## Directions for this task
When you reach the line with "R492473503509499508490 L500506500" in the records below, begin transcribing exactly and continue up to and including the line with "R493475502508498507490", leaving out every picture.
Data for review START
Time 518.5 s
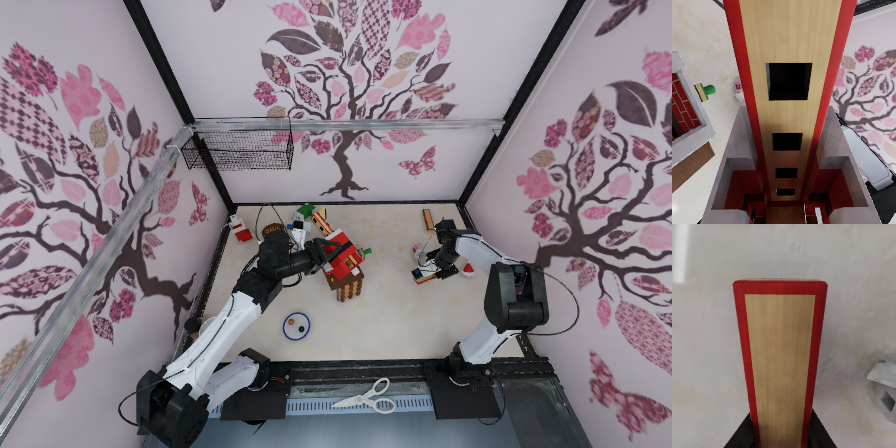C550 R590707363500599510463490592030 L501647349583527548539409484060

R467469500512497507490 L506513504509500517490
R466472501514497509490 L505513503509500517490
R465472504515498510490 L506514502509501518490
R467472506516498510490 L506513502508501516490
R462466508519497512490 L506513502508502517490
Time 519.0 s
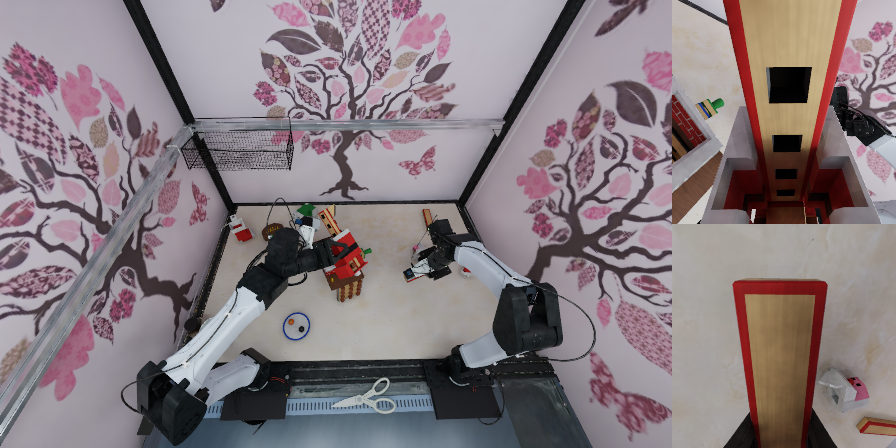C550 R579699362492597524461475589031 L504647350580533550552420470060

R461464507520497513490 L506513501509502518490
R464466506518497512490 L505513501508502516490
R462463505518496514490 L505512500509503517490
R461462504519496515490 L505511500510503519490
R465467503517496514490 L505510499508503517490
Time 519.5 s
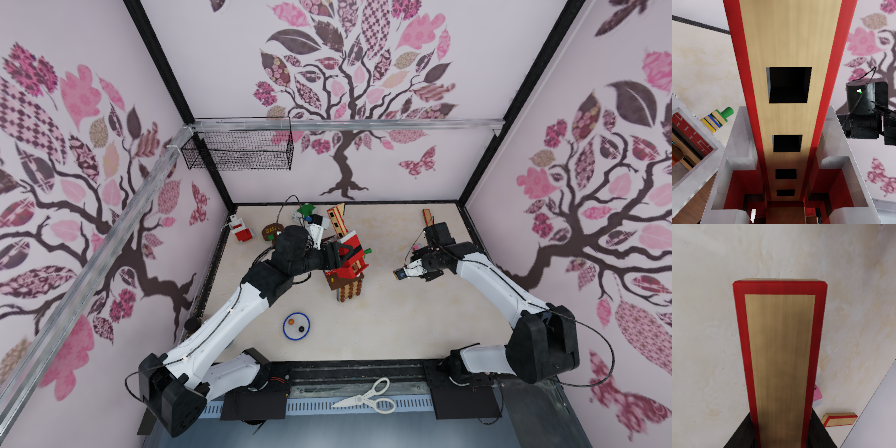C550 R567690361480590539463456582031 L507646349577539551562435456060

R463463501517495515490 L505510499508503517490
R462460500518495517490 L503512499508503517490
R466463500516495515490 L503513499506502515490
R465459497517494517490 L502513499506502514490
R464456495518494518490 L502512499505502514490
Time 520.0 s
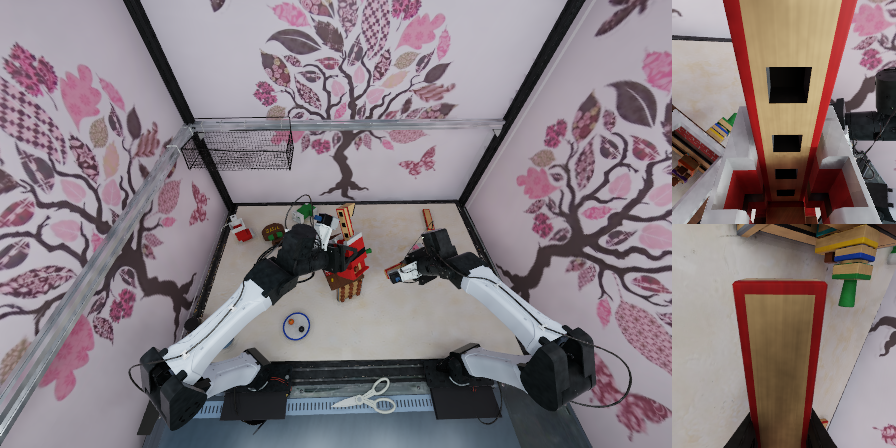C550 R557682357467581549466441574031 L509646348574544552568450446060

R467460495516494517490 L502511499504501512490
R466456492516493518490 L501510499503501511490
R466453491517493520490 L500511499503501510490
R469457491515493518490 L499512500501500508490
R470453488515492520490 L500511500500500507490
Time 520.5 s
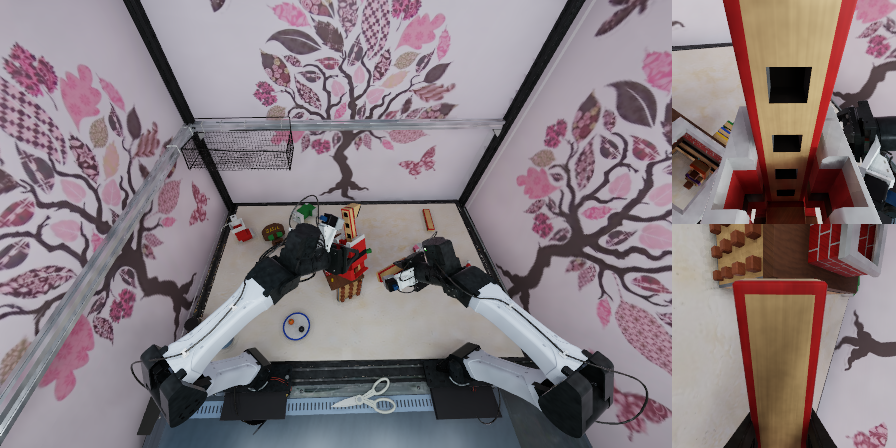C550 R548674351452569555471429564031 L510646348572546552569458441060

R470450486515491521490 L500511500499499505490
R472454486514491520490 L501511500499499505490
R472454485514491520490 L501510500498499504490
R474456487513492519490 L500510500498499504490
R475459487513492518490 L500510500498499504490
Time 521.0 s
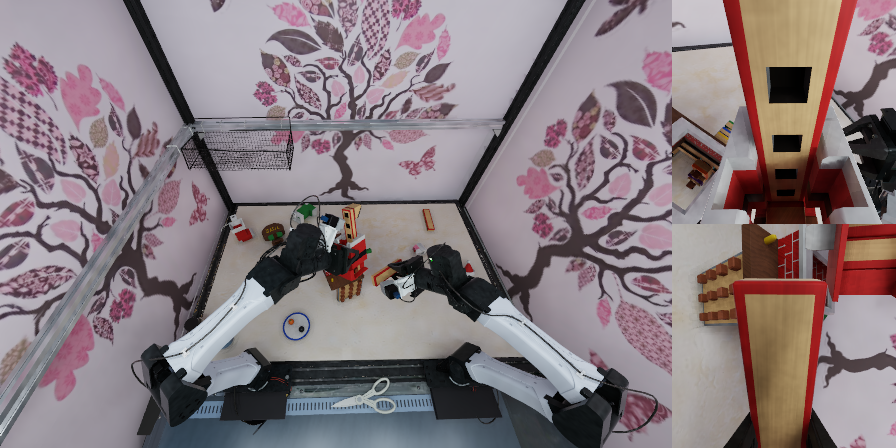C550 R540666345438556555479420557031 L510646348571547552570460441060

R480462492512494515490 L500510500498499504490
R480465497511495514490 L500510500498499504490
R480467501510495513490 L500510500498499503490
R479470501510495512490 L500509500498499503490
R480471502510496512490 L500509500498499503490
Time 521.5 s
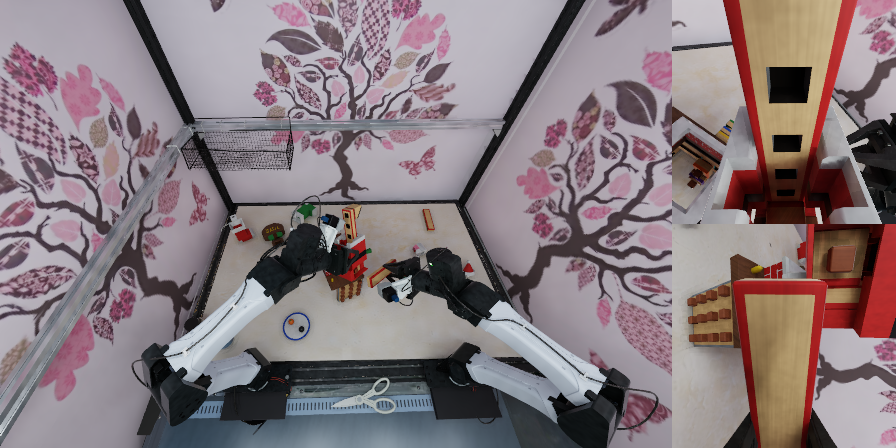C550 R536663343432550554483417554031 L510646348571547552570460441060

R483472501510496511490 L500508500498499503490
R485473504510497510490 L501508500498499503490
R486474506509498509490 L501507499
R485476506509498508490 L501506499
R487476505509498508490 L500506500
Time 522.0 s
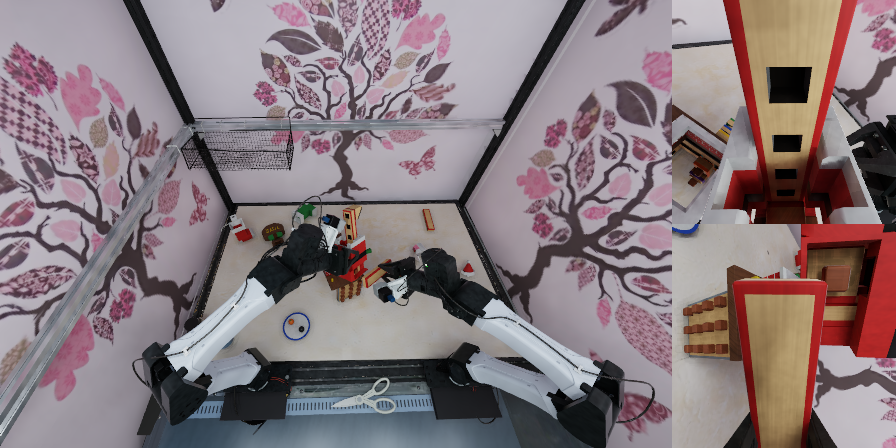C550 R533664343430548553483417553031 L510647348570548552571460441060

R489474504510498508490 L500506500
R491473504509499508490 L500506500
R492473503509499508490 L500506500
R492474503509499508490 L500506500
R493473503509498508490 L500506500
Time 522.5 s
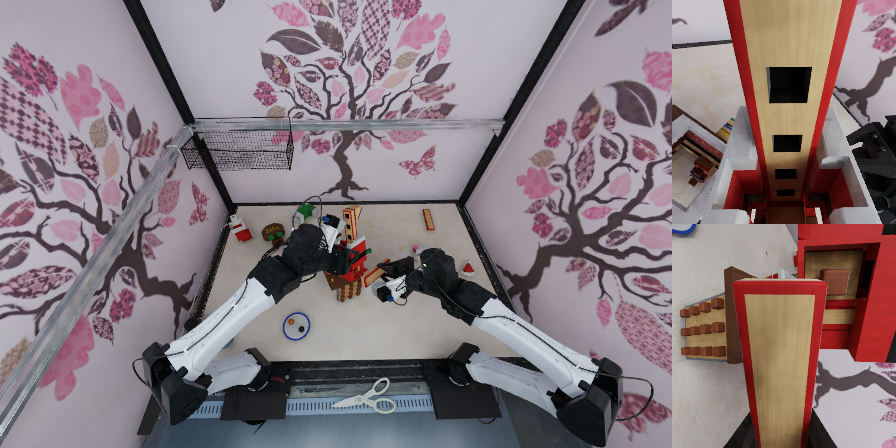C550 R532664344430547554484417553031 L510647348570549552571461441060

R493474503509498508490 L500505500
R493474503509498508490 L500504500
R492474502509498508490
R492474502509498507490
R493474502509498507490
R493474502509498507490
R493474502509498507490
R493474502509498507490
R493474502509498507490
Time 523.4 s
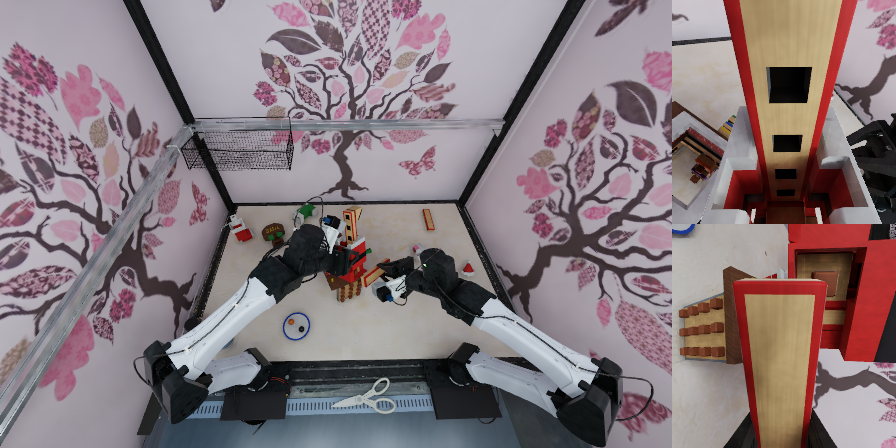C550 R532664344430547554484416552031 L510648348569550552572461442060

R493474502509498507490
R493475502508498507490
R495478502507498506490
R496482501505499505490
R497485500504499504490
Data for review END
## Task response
R492473503509499508490 L500506500
R492474503509499508490 L500506500
R493473503509498508490 L500506500
Time 522.5 s
C550 R532664344430547554484417553031 L510647348570549552571461441060

R493474503509498508490 L500505500
R493474503509498508490 L500504500
R492474502509498508490
R492474502509498507490
R493474502509498507490
R493474502509498507490
R493474502509498507490
R493474502509498507490
R493474502509498507490
Time 523.4 s
C550 R532664344430547554484416552031 L510648348569550552572461442060

R493474502509498507490
R493475502508498507490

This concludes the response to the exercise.